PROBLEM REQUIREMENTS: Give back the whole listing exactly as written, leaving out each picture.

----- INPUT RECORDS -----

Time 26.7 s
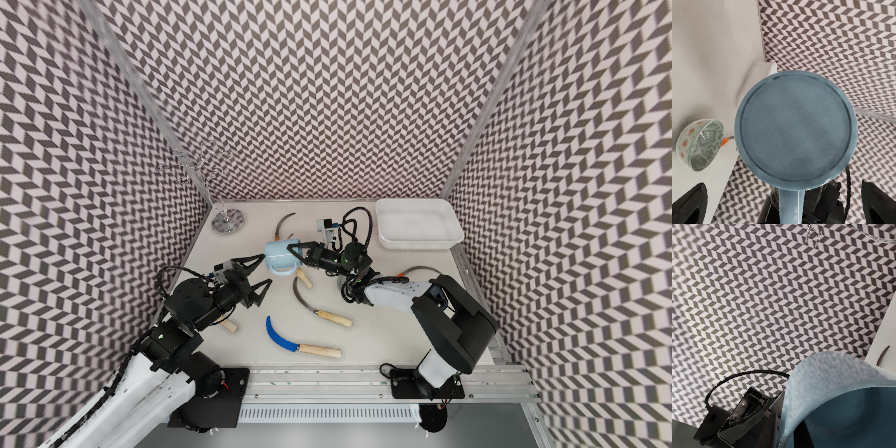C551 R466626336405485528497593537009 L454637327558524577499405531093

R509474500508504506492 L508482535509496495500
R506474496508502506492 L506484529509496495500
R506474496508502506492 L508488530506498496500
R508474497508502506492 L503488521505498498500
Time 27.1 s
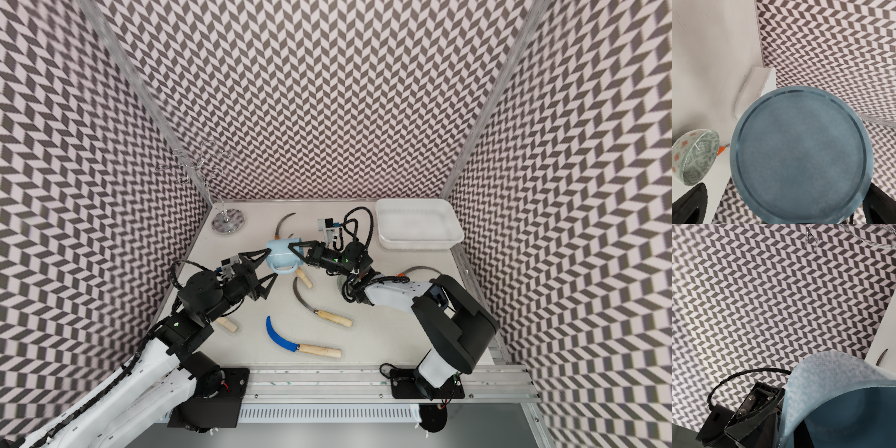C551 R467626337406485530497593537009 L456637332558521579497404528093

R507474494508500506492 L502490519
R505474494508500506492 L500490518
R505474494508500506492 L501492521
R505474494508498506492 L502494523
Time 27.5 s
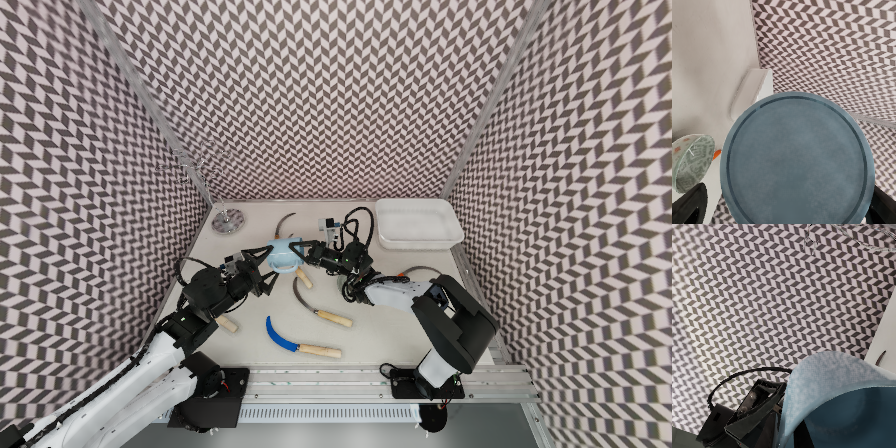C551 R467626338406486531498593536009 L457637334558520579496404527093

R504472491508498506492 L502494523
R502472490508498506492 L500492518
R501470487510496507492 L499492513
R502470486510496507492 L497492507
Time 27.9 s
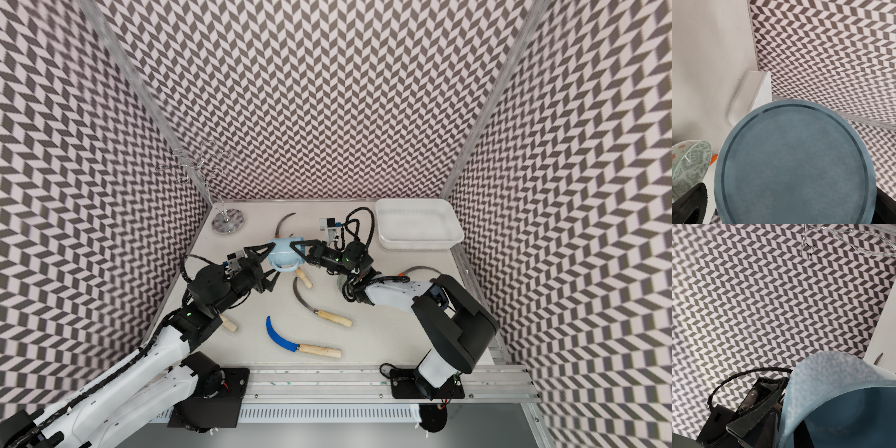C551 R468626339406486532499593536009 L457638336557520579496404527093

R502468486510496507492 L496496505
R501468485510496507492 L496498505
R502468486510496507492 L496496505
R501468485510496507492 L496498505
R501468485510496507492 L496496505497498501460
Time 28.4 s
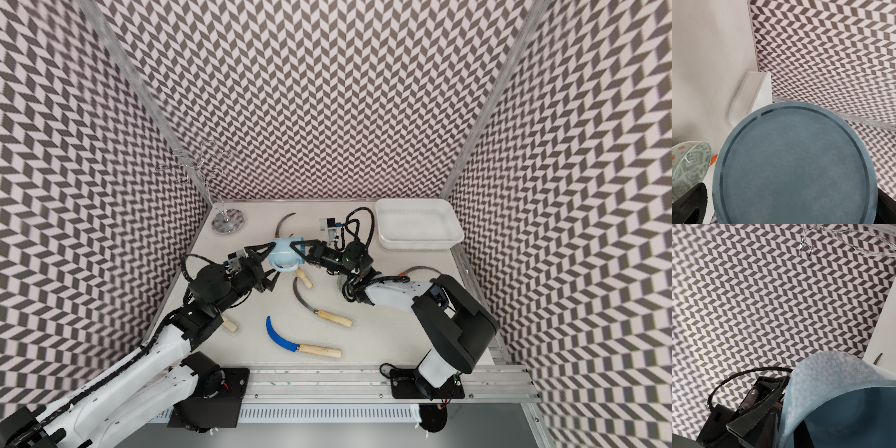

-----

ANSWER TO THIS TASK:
Time 26.7 s
C551 R466626336405485528497593537009 L454637327558524577499405531093

R509474500508504506492 L508482535509496495500
R506474496508502506492 L506484529509496495500
R506474496508502506492 L508488530506498496500
R508474497508502506492 L503488521505498498500
Time 27.1 s
C551 R467626337406485530497593537009 L456637332558521579497404528093

R507474494508500506492 L502490519
R505474494508500506492 L500490518
R505474494508500506492 L501492521
R505474494508498506492 L502494523
Time 27.5 s
C551 R467626338406486531498593536009 L457637334558520579496404527093

R504472491508498506492 L502494523
R502472490508498506492 L500492518
R501470487510496507492 L499492513
R502470486510496507492 L497492507
Time 27.9 s
C551 R468626339406486532499593536009 L457638336557520579496404527093

R502468486510496507492 L496496505
R501468485510496507492 L496498505
R502468486510496507492 L496496505
R501468485510496507492 L496498505
R501468485510496507492 L496496505497498501460
Time 28.4 s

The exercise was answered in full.